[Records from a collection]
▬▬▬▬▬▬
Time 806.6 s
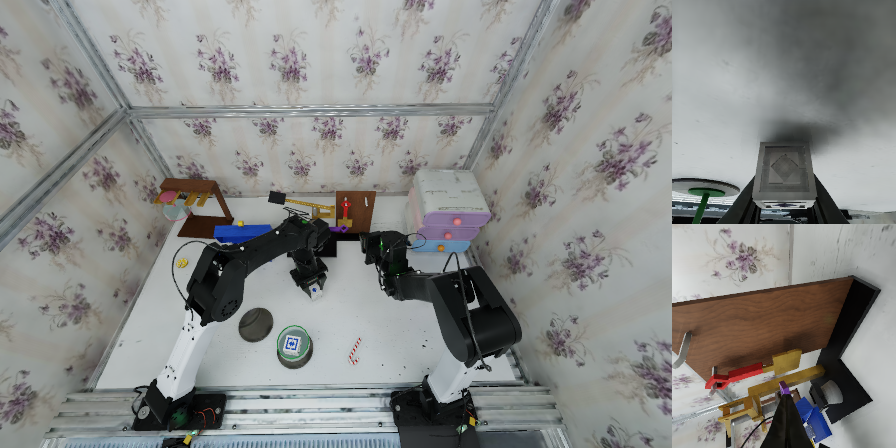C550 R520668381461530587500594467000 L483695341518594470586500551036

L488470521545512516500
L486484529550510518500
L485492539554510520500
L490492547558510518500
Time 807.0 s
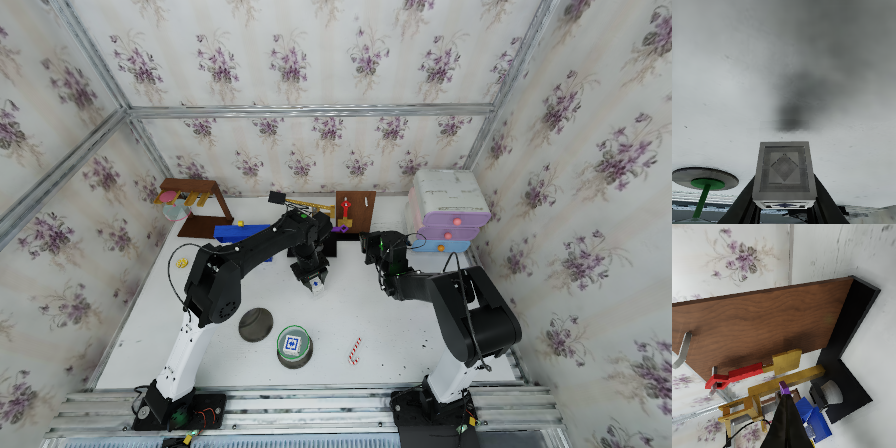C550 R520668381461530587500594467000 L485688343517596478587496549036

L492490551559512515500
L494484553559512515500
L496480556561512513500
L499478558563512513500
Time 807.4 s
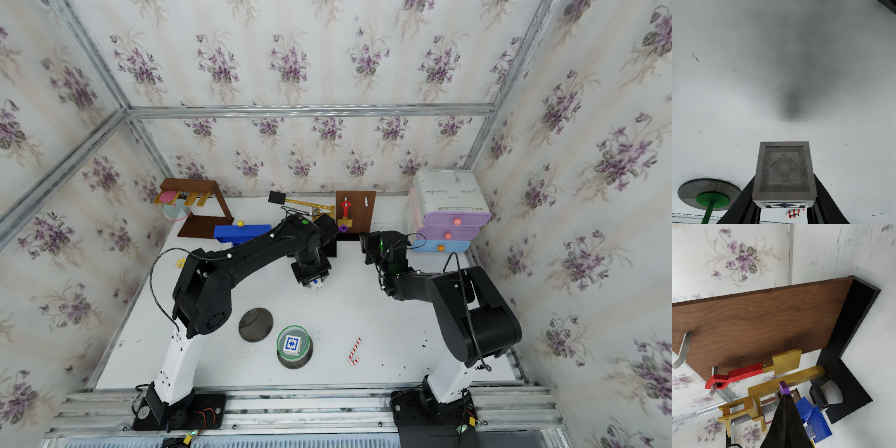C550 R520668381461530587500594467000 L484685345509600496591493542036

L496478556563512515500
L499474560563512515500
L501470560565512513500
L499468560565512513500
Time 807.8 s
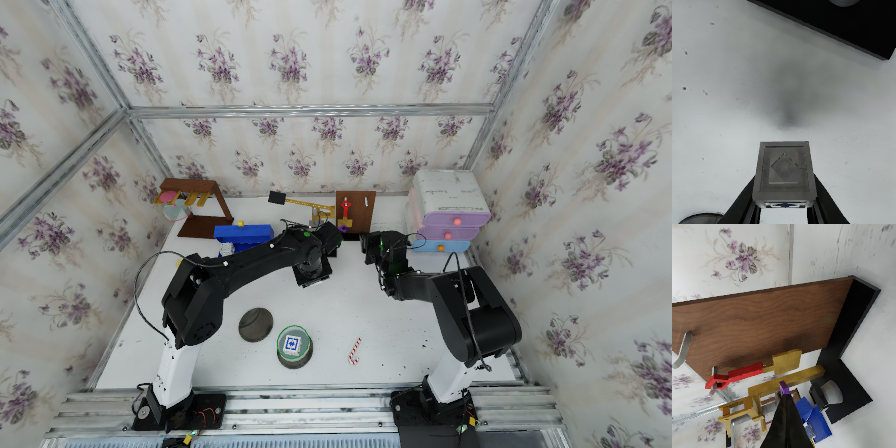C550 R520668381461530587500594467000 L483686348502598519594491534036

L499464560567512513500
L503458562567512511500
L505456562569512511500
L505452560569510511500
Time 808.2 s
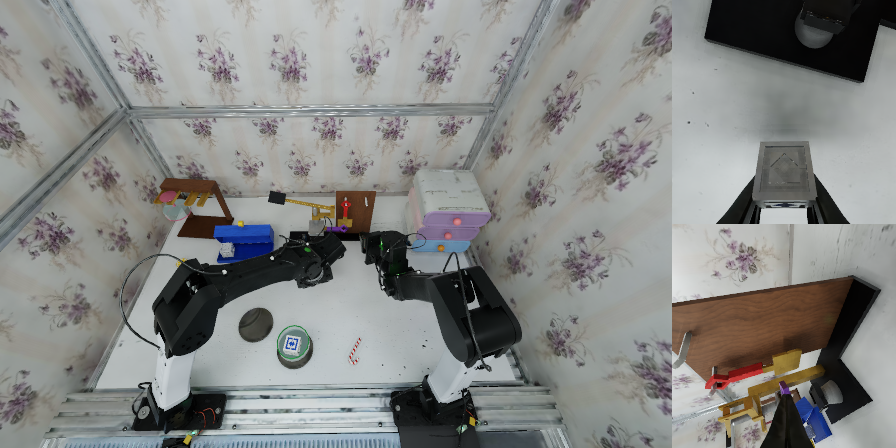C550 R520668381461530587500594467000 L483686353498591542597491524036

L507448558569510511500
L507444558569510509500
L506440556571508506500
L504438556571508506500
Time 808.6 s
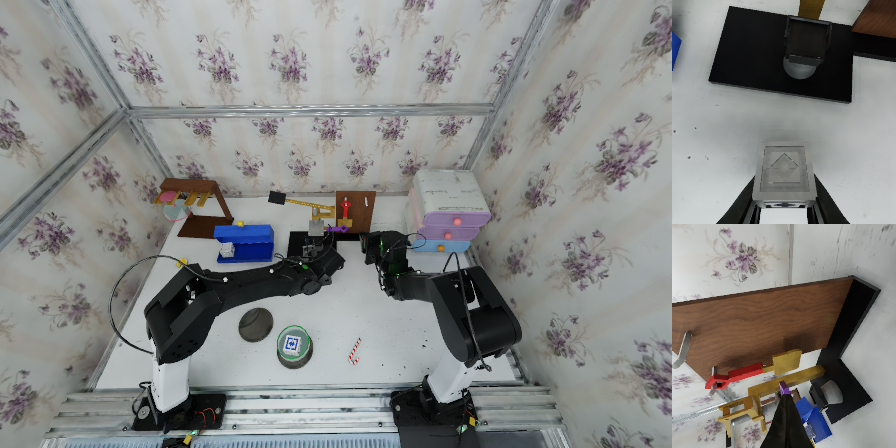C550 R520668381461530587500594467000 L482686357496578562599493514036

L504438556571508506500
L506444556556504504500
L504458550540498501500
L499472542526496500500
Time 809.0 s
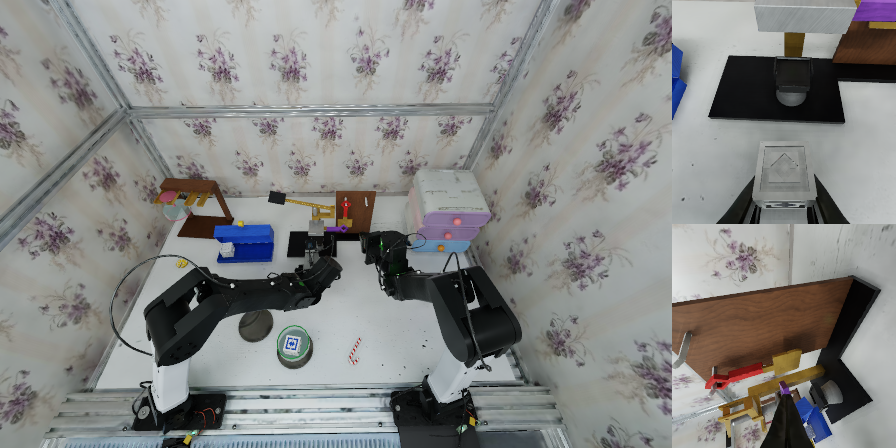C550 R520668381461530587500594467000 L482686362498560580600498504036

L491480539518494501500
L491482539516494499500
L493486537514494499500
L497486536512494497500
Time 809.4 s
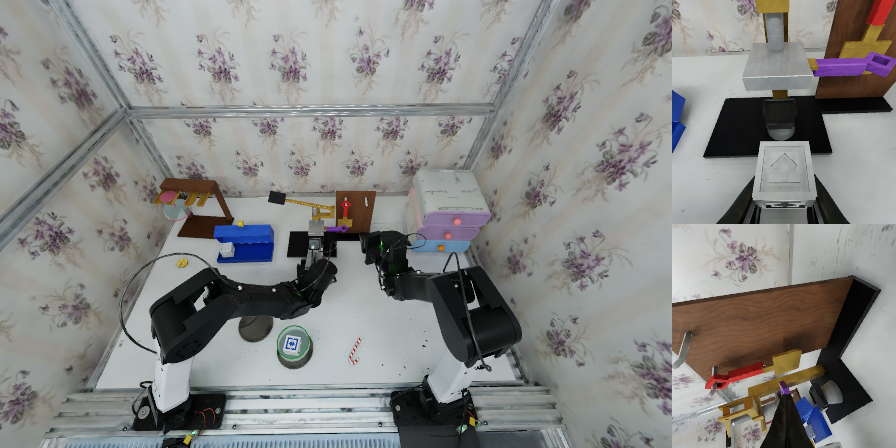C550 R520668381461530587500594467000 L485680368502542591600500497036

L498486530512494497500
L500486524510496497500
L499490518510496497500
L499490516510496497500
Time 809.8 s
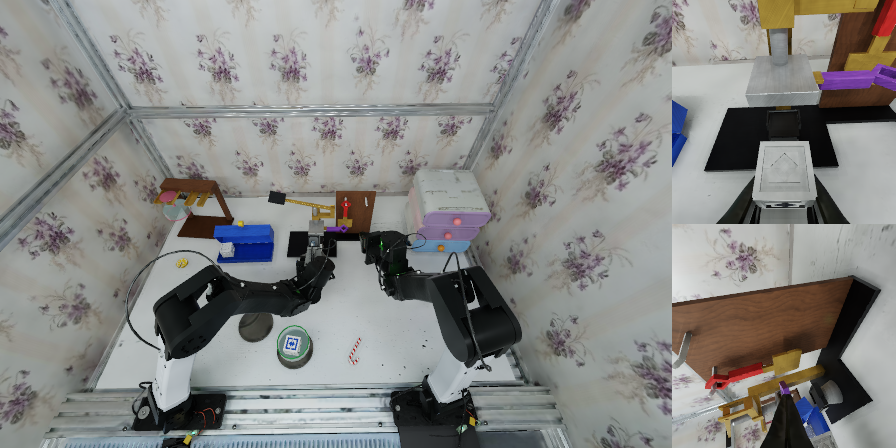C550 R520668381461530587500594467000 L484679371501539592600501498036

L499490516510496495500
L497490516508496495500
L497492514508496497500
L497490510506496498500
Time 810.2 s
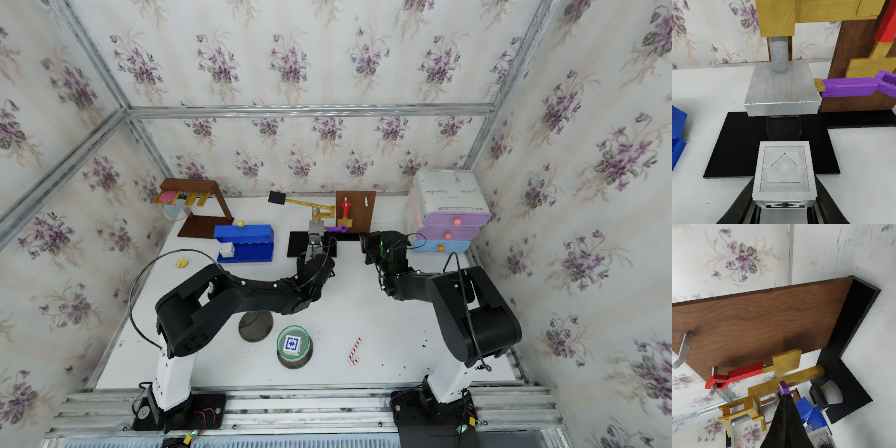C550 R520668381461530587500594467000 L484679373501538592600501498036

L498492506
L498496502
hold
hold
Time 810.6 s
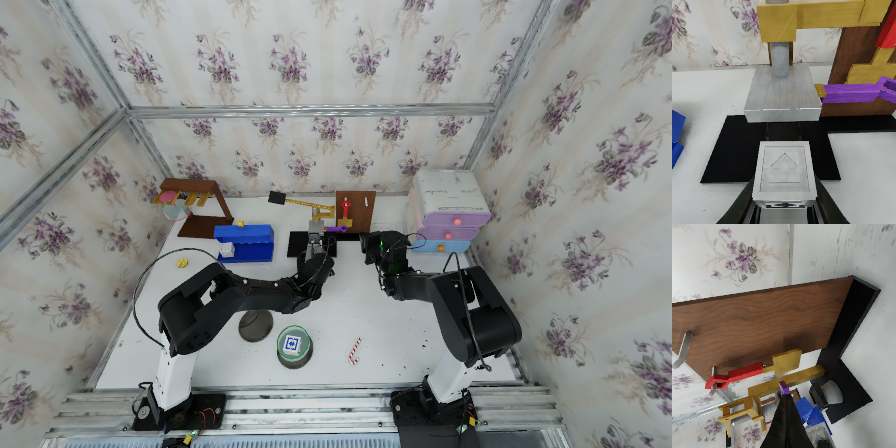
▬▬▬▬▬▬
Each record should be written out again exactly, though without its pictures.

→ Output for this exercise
Time 806.6 s
C550 R520668381461530587500594467000 L483695341518594470586500551036

L488470521545512516500
L486484529550510518500
L485492539554510520500
L490492547558510518500
Time 807.0 s
C550 R520668381461530587500594467000 L485688343517596478587496549036

L492490551559512515500
L494484553559512515500
L496480556561512513500
L499478558563512513500
Time 807.4 s
C550 R520668381461530587500594467000 L484685345509600496591493542036

L496478556563512515500
L499474560563512515500
L501470560565512513500
L499468560565512513500
Time 807.8 s
C550 R520668381461530587500594467000 L483686348502598519594491534036

L499464560567512513500
L503458562567512511500
L505456562569512511500
L505452560569510511500
Time 808.2 s
C550 R520668381461530587500594467000 L483686353498591542597491524036

L507448558569510511500
L507444558569510509500
L506440556571508506500
L504438556571508506500
Time 808.6 s
C550 R520668381461530587500594467000 L482686357496578562599493514036

L504438556571508506500
L506444556556504504500
L504458550540498501500
L499472542526496500500
Time 809.0 s
C550 R520668381461530587500594467000 L482686362498560580600498504036

L491480539518494501500
L491482539516494499500
L493486537514494499500
L497486536512494497500
Time 809.4 s
C550 R520668381461530587500594467000 L485680368502542591600500497036

L498486530512494497500
L500486524510496497500
L499490518510496497500
L499490516510496497500
Time 809.8 s
C550 R520668381461530587500594467000 L484679371501539592600501498036

L499490516510496495500
L497490516508496495500
L497492514508496497500
L497490510506496498500
Time 810.2 s
C550 R520668381461530587500594467000 L484679373501538592600501498036

L498492506
L498496502
hold
hold
Time 810.6 s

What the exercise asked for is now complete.